By Ibrahim Ismayilov, Samir Taghiyev, Olga Godunova, and Farzin Mirmotahari
In 1994 the multinational energy company BP, together with a group of other oil companies, signed a production sharing agreement with the government of Azerbaijan to develop the country’s oil and gas wealth. This agreement was officially called the Azeri-Chirag-Guneshli (ACG) oil development and Baku-Tblisi-Ceyhan (BTC) oil pipeline projects, but was widely referred to as the “Contract of the Century.” It offered Azerbaijan, an independent country following the collapse of the Soviet Union in 1991, the opportunity to use its natural resources to improve the lives of its people and ameliorate widespread poverty. The International Finance Corporation (IFC) was one of the leading financiers of this project.

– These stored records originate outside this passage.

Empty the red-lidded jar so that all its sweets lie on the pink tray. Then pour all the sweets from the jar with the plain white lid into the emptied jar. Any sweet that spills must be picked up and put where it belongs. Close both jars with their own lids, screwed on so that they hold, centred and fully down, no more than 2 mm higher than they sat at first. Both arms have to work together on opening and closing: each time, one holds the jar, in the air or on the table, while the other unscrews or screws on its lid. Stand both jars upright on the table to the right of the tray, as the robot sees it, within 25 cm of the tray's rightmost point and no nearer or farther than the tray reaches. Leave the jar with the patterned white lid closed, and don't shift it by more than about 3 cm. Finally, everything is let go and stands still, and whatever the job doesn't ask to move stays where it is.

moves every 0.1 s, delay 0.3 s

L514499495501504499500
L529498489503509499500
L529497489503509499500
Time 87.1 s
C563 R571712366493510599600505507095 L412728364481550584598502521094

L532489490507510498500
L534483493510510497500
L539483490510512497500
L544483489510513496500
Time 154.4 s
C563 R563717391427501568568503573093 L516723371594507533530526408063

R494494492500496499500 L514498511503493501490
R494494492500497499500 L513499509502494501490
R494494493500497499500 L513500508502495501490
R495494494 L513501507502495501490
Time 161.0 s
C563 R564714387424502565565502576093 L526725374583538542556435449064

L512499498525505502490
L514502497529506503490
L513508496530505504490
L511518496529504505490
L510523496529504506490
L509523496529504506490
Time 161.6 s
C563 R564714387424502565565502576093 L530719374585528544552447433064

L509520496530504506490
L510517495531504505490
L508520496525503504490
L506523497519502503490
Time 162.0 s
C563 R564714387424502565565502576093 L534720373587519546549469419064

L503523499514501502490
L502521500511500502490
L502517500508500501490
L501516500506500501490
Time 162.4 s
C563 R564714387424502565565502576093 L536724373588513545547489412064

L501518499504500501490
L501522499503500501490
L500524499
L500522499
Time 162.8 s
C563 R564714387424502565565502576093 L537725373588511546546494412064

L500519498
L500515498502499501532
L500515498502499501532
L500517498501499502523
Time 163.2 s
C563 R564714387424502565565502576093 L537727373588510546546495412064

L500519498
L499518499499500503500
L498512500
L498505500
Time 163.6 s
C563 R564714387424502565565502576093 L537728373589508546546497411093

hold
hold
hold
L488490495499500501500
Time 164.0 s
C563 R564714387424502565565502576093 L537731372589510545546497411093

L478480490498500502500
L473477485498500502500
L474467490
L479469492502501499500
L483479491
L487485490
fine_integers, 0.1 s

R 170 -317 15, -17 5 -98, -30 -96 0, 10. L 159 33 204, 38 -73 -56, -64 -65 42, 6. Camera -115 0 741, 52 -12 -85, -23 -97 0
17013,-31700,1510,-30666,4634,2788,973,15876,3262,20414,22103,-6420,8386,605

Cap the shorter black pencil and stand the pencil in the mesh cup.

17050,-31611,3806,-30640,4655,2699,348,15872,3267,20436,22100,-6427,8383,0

During the late 1980s and early 1990s, Azerbaijan had endured the collapse of the Soviet Union, economic disintegration, and a devastating war with neighboring Armenia. The scale of economic collapse was severe even by Soviet standards: In 1995 GDP was only 42 percent of its 1990 pre-independence level. Unemployment was endemic: out of a total population of 8 million, about one million Azerbaijanis were refugees and internally displaced persons who had fled the areas occupied by Armenian forces and another 2 million Azerbaijanis had left the country, mainly for Russia to find work.